The debate that arteries might not be as passive to the pressure wave from the heart as generally accepted was re-initiated by Schaafsma (2014): the theory of AA postulates that Sys1 is the consequence of an active but short-lasting contraction within the smooth muscle layers of the arterial tree and adds to the pressure wave generated by the ejection of stroke volume into the limited capacitance of the aorta. Somewhat like the far end of a whip, pressure during Sys1 builds upon more proximal pressure and its contribution relative to Sys2 becomes larger with the decreasing diameter of arteries and arterioles. The further downstream, the higher the penetration force of Sys1 compared to Sys2. This can easily be demonstrated by recording the blood velocity in the radial artery during inflation of a pressure cuff placed around the hand. At cuff pressures up to 300 mmHg a Sys1 “systolic spike” remains present whereas the velocity during the later phase of systole or during diastole is completely abolished (Schaafsma, 2014).

In the MCA blood velocity recordings normally vary between Sys1 dominant, Sys12 balanced or Sys2 dominant (Figure 1) but the signal becomes increasingly Sys1 exclusive with ICP elevation. At high ICP Sys1 systolic spikes prevail and are in some countries accepted as indication of brain death (Monteiro et al., 2006).

Figure 1

Figure 1. Family of waveforms for blood velocity signals in the MCA (schematic representation) ranging from systolic spikes at the far left, associated with high ICP and brain death, to sys2 exclusive at the far right, associated with hyperperfusion syndrome. Physiologically occurring wave forms are in the center.

The PI, defined by the difference between maximal and minimal blood velocity divided by the mean blood velocity will become increasingly high when the signal becomes Sys1 dominant and mean and diastolic blood velocities approach zero.
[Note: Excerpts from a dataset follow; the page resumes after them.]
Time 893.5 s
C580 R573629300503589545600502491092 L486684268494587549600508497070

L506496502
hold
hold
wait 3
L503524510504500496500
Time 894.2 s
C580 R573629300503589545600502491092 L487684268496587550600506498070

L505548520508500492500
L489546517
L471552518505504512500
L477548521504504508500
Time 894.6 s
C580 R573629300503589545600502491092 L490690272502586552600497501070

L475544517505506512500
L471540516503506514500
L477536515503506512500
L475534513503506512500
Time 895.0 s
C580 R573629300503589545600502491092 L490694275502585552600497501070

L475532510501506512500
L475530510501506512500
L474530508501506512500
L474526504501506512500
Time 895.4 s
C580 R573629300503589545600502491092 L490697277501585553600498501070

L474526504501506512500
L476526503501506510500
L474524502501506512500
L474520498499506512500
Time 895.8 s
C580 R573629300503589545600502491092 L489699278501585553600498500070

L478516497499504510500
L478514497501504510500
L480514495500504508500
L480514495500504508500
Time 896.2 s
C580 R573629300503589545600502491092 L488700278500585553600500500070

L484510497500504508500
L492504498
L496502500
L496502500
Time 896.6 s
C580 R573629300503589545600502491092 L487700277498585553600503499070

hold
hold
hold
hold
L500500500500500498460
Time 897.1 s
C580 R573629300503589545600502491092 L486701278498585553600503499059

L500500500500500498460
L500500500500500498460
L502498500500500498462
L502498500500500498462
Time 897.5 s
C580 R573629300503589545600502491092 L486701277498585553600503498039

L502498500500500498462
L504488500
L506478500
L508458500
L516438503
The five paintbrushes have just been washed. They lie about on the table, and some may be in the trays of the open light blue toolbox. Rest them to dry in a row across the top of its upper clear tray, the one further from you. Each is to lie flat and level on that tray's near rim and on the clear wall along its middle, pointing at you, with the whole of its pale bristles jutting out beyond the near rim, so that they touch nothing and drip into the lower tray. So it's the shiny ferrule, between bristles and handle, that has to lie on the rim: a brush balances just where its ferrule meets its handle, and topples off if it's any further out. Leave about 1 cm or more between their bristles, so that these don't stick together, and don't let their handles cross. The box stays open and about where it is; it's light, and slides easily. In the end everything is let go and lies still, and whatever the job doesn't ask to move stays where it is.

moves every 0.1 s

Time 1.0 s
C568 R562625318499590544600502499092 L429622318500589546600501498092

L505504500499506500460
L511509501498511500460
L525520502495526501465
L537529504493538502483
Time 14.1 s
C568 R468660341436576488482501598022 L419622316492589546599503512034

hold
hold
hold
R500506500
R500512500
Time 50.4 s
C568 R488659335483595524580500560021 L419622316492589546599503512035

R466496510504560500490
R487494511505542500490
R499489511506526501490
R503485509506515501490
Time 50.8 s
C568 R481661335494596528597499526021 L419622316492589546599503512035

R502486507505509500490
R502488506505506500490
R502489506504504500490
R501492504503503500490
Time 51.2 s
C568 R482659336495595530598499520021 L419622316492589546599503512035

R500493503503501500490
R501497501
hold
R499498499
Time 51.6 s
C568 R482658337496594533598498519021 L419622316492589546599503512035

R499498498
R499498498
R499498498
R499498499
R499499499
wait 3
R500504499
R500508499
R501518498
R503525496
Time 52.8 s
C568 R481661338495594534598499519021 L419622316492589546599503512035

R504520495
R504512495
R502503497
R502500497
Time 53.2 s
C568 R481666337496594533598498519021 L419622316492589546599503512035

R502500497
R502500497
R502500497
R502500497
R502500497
For the interpretation of MCA blood velocity, it is important that wave morphology changes with aging: from Sys1 dominant in the young the signal gradually turns into Sys12 balanced around the age of 70, reaching Sys2 dominance when over 80 years old (Schaafsma, 2018; Schaafsma et al., 2024). The interpretation of this gradual change is that with time arteries lose their elastance, become dilated and stiffer because their compliance is now determined by collagen instead of elastin fibers. That the Sys1 component becomes less prominent suggests that in the elderly the contribution of AA is less than in the young and, consequently, that therapies aimed at changing its contribution to hemodynamics may possibly be less effective in the older population.

The rapid interpretation of MCA blood velocity signal has been improved by the introduction of Z-scores (Schaafsma, 2018). Z-scores indicate how many standard deviations a given measurement deviates from that expected for normal controls at that age. By plotting Z-scores in a radar plot, MCA blood velocity signals are transformed for rapid interpretation and follow up.

For instance, Figure 2 shows pooled results in a group of patients who underwent carotid endarterectomy (Schaafsma et al., 2021).

Figure 2

Figure 2. Pooled Z-scores of MCA blood velocity in over 147 patients who underwent uncomplicated ipsilateral carotid endarterectomy. Preoperative Z-scores in grey, postoperative Z-scores in black: after CEA Sys1, Sys2 and heart rate (HR) increase but D560 remains the same. Origin is minus 2 and outer diamond plus 2 standard deviations from expected for age (courtesy Edizioni Minerva Medica; Schaafsma et al., 2021).

Implications of the theory of AA for future studies on the detection of elevated ICP

In literature on ICP elevation it is customary to consider cerebral perfusion pressure (CPP; e.g., Pelah et al., 2025). CPP is considered the driving force behind cerebral tissue perfusion. Diffusely elevated ICP decreases CPP since it reduces the pressure gradient between in- and outflow. The accurate determination of ICP has become a diagnostic goal on its own: it completes the formula CPP = ABP–ICP and ABP is readily available on the ICU. Note that, according to the theory of AA CPP does not have to be constant within the reach of a single heart cycle: at elevated ICP CPP is higher for Sys1 than for Sys2 and diastole, since Sys1 is more resistant to ICP elevation.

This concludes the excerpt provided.